Would the Real Tyler Cowen Please Stand Up?
Tyler Cowen has written several posts in favor of the bailouts. His argument goes something like this:
Note that even when the Fed “bails out” a large investment bank, or insurance company, they are checking a chain reaction which would likely spread to some commercial banks, thus bringing in deposit insurance as well, not to mention further bankruptcies. And that’s not even considering that Congress probably would have stepped in, I’m just looking at laws already on the books.
From this post here. He’s also argued that Milton Friedman would have been in favor of bailouts as way of preventing the money supply from dropping like it did at the beginning of the recession that would later become known as the Great Depression.
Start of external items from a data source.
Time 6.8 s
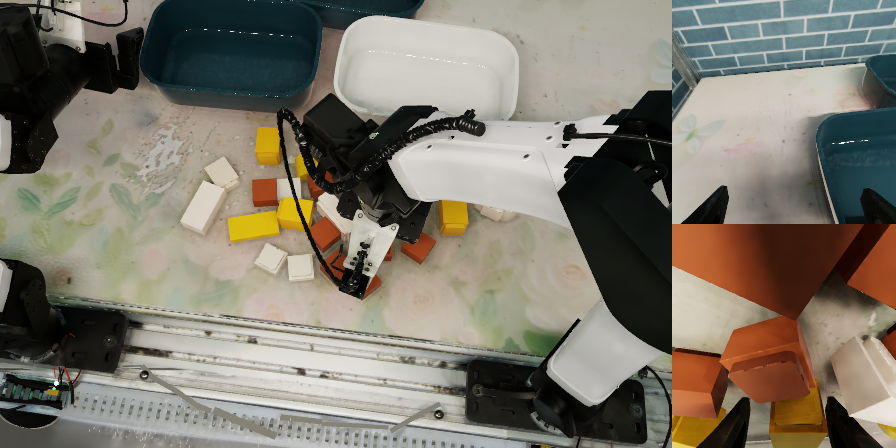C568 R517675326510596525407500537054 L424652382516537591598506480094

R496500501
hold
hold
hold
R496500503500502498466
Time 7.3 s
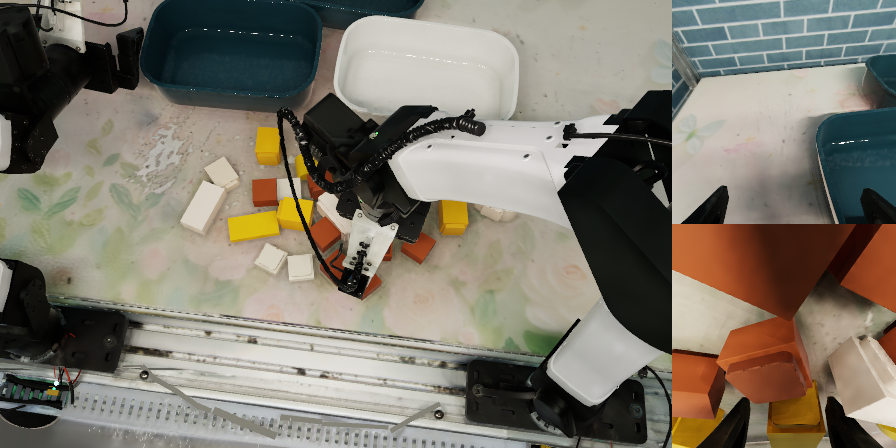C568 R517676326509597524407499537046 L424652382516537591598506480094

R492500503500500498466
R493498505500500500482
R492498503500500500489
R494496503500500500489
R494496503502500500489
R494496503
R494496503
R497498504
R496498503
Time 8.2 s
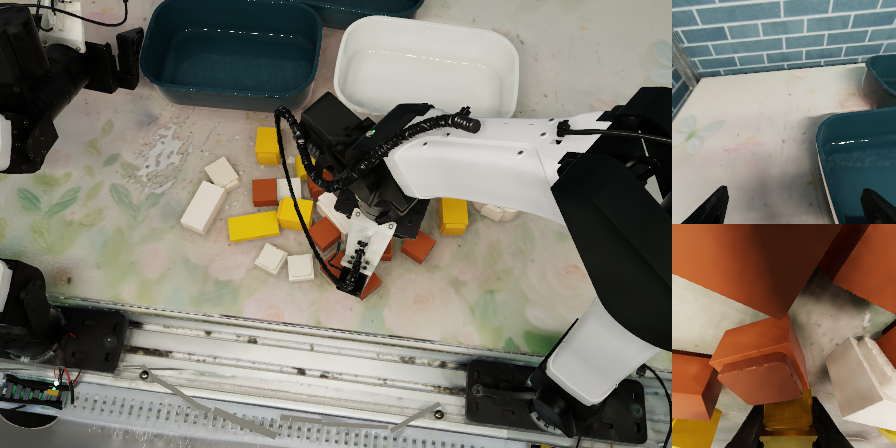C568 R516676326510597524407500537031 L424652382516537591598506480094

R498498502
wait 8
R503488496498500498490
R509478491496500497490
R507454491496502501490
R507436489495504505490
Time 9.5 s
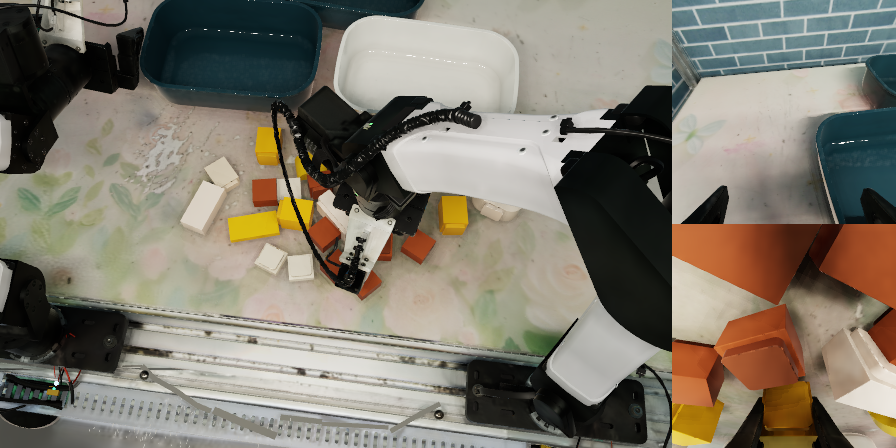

Problem is, this really doesn’t fit well with a recent New York Times article written about 8 months ago by Prof. Cowen. In that article Prof. Cowen argues that the bailout of Long Term Capital by the federal government created a problem with moral hazard. That upper management at similar companies felt embolden to take riskier investments so long as their failure would be perceived as threatening the global financial system.
In other words, a bailout today may very well necessitate larger bailouts in the future. In all of his recent defenses of the bailouts Prof. Cowen has side stepped the issue of perverse incentives and dynamic time inconsistency which could lead to future bailouts possibly of increasing magnitudes. These in turn could expand the size and scope of government. In other words, was the December 2008 Tyler Cowen more “libertarian” than the August 2009 Tyler Cowen or the other way around?